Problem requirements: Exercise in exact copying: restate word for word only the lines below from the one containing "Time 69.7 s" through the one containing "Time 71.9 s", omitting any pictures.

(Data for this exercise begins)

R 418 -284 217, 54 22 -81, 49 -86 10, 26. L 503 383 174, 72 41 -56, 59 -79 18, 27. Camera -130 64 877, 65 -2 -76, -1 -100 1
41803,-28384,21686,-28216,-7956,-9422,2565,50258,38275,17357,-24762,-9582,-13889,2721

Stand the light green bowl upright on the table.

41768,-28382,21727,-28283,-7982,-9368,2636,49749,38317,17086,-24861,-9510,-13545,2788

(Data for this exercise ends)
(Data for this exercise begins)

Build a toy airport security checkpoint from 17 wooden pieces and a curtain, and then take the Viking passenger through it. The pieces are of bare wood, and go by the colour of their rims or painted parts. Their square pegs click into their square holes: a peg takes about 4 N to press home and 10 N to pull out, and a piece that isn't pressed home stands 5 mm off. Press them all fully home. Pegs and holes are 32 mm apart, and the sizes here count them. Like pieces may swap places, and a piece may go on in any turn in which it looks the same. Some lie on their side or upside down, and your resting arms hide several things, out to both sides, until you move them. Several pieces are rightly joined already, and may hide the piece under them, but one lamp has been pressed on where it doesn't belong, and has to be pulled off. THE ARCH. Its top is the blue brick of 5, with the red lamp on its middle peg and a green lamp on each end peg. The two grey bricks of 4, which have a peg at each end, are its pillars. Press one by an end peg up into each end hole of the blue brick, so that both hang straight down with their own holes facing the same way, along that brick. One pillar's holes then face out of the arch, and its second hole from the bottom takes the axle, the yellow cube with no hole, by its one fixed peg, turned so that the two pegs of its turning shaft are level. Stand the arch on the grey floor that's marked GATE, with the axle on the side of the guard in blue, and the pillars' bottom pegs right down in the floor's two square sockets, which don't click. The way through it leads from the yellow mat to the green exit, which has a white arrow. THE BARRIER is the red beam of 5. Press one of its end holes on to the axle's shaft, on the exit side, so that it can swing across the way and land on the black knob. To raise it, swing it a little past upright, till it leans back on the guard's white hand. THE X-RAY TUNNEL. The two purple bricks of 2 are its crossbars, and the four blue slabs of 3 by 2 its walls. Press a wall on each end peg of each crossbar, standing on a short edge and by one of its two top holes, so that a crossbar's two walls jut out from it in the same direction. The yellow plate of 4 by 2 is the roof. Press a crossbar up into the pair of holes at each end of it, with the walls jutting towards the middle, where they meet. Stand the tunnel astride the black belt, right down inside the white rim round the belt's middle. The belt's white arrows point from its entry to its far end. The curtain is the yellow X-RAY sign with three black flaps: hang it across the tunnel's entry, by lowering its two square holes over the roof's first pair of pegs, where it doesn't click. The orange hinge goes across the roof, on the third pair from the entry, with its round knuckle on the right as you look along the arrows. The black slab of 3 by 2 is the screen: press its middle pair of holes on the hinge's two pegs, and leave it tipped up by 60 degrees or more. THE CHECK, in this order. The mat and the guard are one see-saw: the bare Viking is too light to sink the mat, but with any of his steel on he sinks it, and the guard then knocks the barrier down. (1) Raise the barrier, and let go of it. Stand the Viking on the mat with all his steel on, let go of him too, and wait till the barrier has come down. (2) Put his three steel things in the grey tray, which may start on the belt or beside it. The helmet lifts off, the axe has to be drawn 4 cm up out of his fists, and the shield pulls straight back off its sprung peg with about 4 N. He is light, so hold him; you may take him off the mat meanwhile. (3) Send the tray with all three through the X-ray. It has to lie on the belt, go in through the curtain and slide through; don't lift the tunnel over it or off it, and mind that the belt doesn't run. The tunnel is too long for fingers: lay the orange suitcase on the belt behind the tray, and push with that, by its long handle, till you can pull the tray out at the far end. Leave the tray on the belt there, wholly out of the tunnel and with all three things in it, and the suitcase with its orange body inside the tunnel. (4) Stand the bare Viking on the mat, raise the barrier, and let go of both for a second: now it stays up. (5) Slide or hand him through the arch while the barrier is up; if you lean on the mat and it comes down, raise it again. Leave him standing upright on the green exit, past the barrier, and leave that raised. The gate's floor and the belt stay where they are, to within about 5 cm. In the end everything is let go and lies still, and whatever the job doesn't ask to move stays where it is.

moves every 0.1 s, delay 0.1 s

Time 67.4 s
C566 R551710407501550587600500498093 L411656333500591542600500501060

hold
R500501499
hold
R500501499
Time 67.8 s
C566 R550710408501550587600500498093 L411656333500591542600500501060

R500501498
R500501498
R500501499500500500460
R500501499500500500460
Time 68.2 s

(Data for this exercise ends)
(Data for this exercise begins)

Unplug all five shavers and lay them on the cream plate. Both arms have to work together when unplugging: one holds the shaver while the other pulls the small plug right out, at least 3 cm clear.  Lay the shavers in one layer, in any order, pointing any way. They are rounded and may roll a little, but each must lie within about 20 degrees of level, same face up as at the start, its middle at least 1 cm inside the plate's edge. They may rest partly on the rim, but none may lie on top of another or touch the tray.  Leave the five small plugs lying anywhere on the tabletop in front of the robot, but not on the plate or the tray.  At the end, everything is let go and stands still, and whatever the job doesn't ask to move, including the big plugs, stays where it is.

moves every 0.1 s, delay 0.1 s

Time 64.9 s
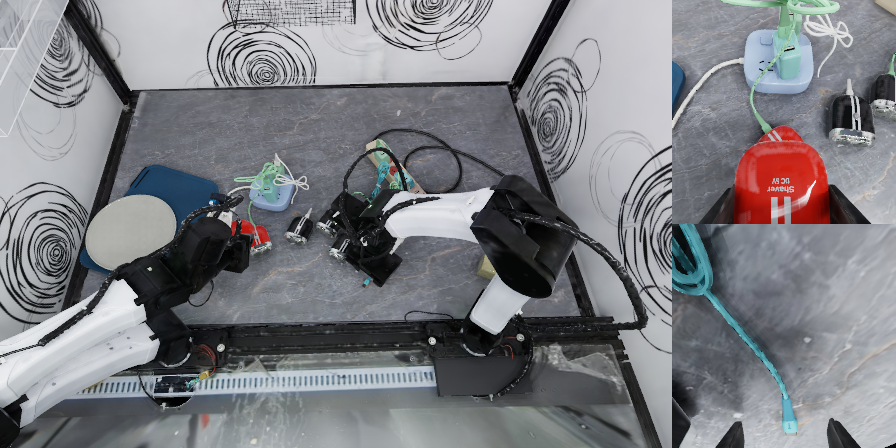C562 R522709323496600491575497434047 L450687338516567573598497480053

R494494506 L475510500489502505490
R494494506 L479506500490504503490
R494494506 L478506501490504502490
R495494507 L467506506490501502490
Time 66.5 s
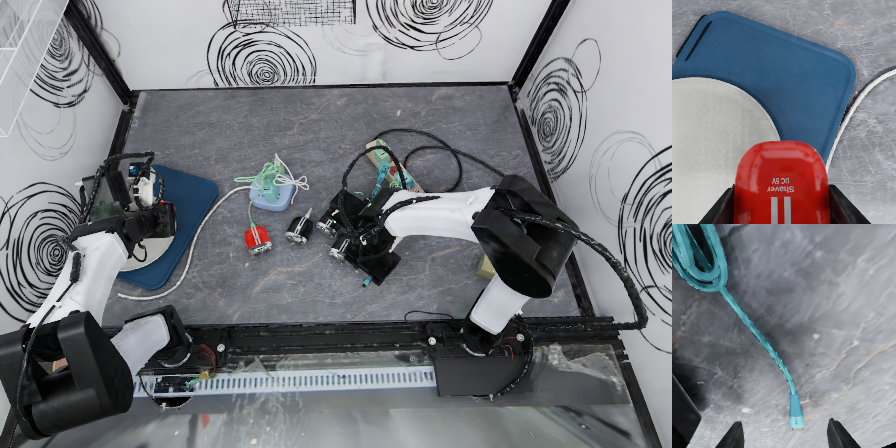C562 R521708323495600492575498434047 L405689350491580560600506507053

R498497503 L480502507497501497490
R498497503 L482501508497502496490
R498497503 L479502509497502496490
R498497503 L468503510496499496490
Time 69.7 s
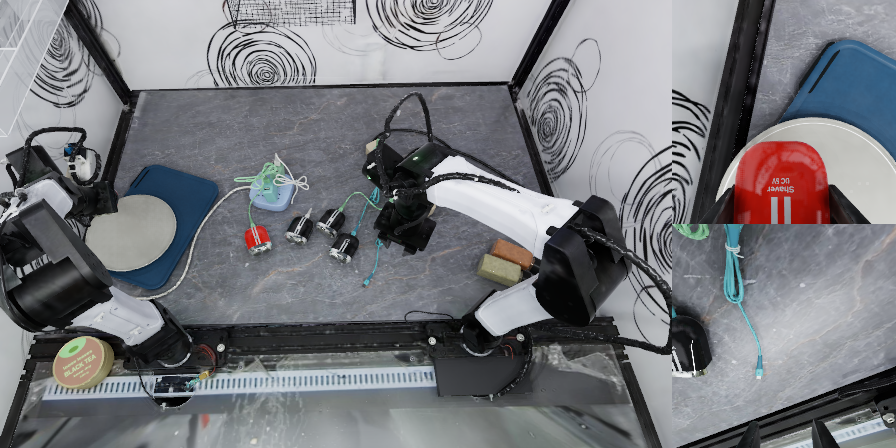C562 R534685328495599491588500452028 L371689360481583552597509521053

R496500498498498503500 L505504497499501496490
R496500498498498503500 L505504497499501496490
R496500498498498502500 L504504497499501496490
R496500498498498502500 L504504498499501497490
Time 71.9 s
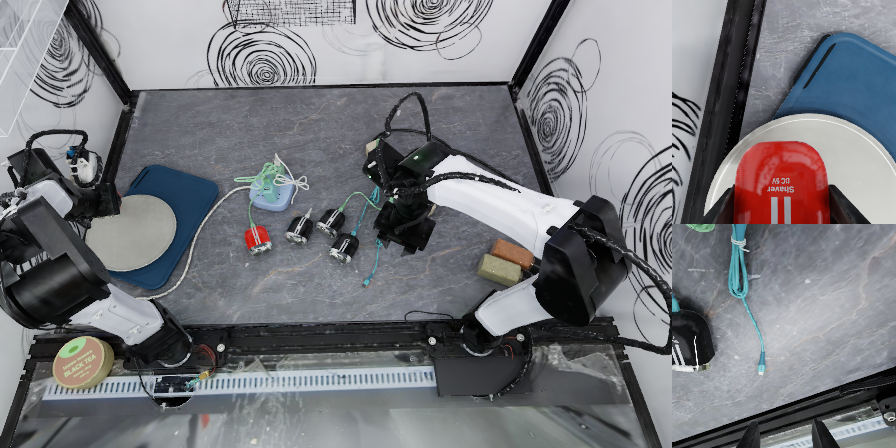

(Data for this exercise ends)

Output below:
Time 69.7 s
C562 R534685328495599491588500452028 L371689360481583552597509521053

R496500498498498503500 L505504497499501496490
R496500498498498503500 L505504497499501496490
R496500498498498502500 L504504497499501496490
R496500498498498502500 L504504498499501497490
Time 71.9 s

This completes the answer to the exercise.